7. Alternatives to Lender Valuations
If you disagree with the lender’s valuation or want to ensure accuracy, you can opt for an independent valuation. Independent valuations are carried out by qualified surveyors and provide an unbiased assessment of the property’s value.
- Cost: Independent valuations typically range from £300 to £800, depending on the property’s size and location.
- Advantages:
- Offers a second opinion if you feel the lender’s valuation is inaccurate.
- Can be used in negotiations with the lender to secure a better deal.
- Disadvantages:
- The cost is borne by the homeowner and is not typically refunded, even if the independent valuation differs from the lender’s assessment.

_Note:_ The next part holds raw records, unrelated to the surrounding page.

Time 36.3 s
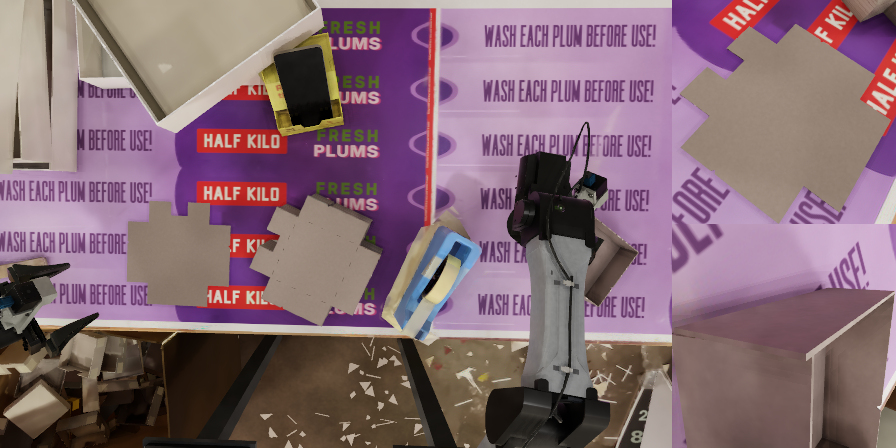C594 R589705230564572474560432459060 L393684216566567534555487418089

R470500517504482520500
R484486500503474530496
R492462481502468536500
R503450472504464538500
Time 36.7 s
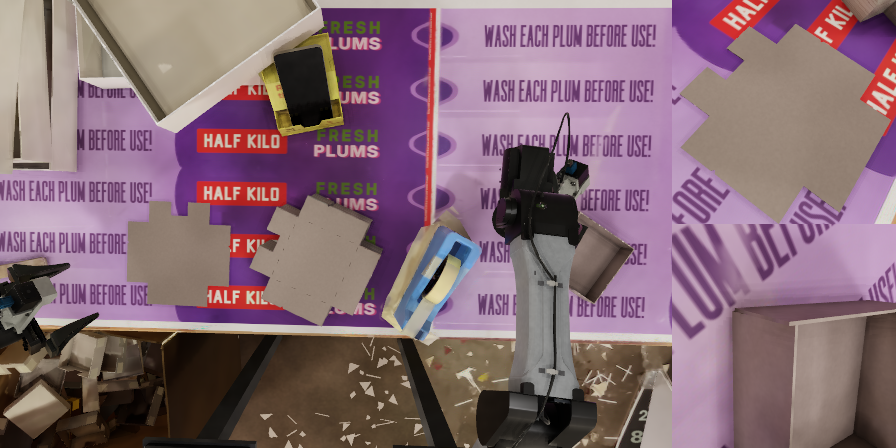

8. Choosing a Valuation Method for Remortgaging
When remortgaging, the type of valuation used can affect both the cost and outcome. Here’s how to decide which method is right for you:
8.1 AVM or Desktop Valuation
- Best for: Standard properties in stable markets, when you don’t expect the valuation to significantly impact the loan terms.
- Cost: Free or low-cost.
- Limitations: May not account for improvements, extensions, or unique property features.
8.2 Drive-By Valuation
- Best for: Properties where the external condition is a good indicator of the overall value.
- Cost: Mid-range.
- Limitations: Does not account for internal issues that could affect the property’s value.

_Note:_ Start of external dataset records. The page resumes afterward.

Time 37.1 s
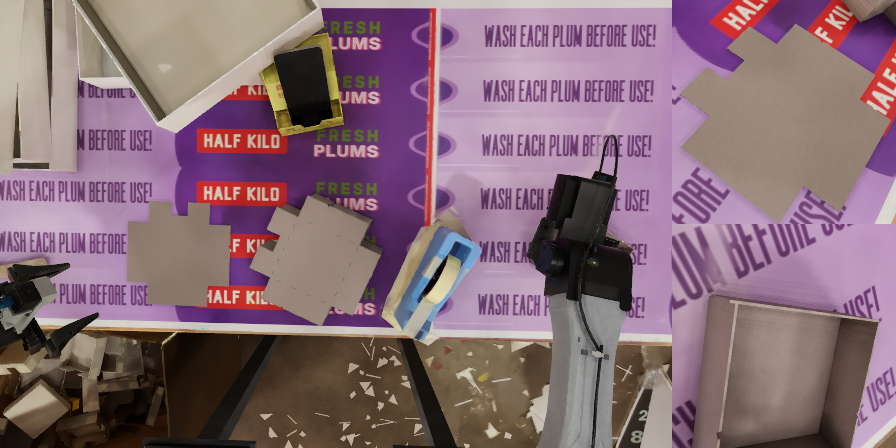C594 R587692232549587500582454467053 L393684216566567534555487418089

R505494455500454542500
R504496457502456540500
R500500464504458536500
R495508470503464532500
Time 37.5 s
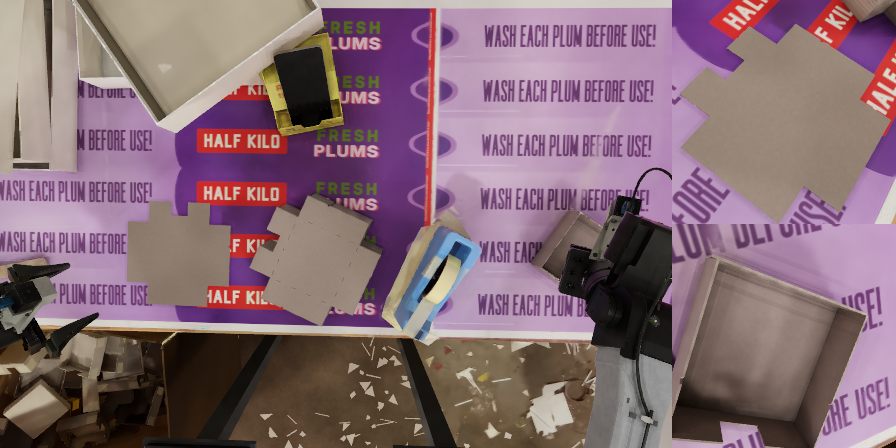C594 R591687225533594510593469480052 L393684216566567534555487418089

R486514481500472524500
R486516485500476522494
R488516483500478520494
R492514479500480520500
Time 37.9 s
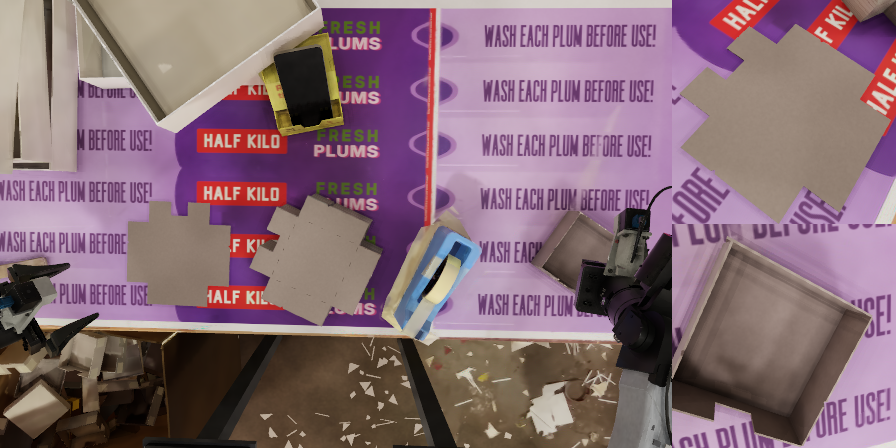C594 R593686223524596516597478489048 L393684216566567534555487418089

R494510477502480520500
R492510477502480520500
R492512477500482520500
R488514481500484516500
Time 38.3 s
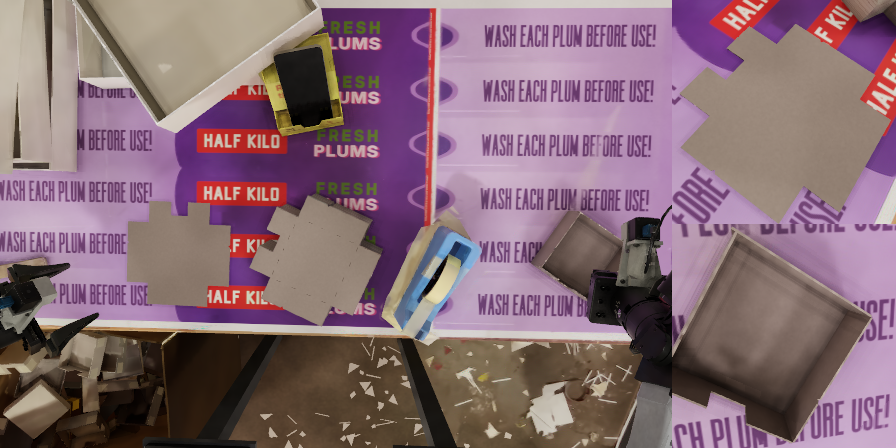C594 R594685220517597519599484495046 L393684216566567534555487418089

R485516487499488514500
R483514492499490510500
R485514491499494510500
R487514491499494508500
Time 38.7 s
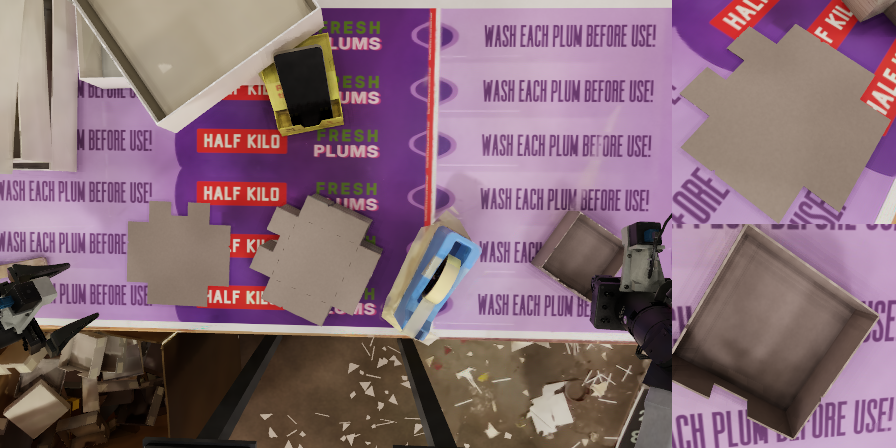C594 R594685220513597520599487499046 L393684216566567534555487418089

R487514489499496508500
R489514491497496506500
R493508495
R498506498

8.3 Full Physical Valuation
- Best for: Older properties, homes with significant improvements, or properties with potential structural issues.
- Cost: Higher.
- Advantages: Provides the most accurate and detailed assessment, ideal for securing the best remortgage terms.
Conclusion
House valuations are a crucial step in the remortgage process, influencing how much a lender is willing to lend and what interest rates you may qualify for. Valuation costs vary based on the type of valuation, the size and location of your property, and the lender’s policies. While some lenders offer free or low-cost valuations, homeowners should be aware of potential fees, especially for full physical or specialist valuations.
In most cases, the cost of a valuation is outweighed by its importance in securing the best possible remortgage deal. A higher valuation can reduce your loan-to-value ratio, resulting in better interest rates and more favourable terms. However, an inaccurate or low valuation can limit your options, so it’s essential to choose the right valuation method and, if necessary, seek an independent opinion.
By understanding the different types of valuations and their associated costs, homeowners can make informed decisions that maximize the benefits of remortgaging. Whether opting for an AVM, desktop, drive-by, or full physical valuation, being prepared and knowledgeable will help ensure a smooth and successful remortgage process.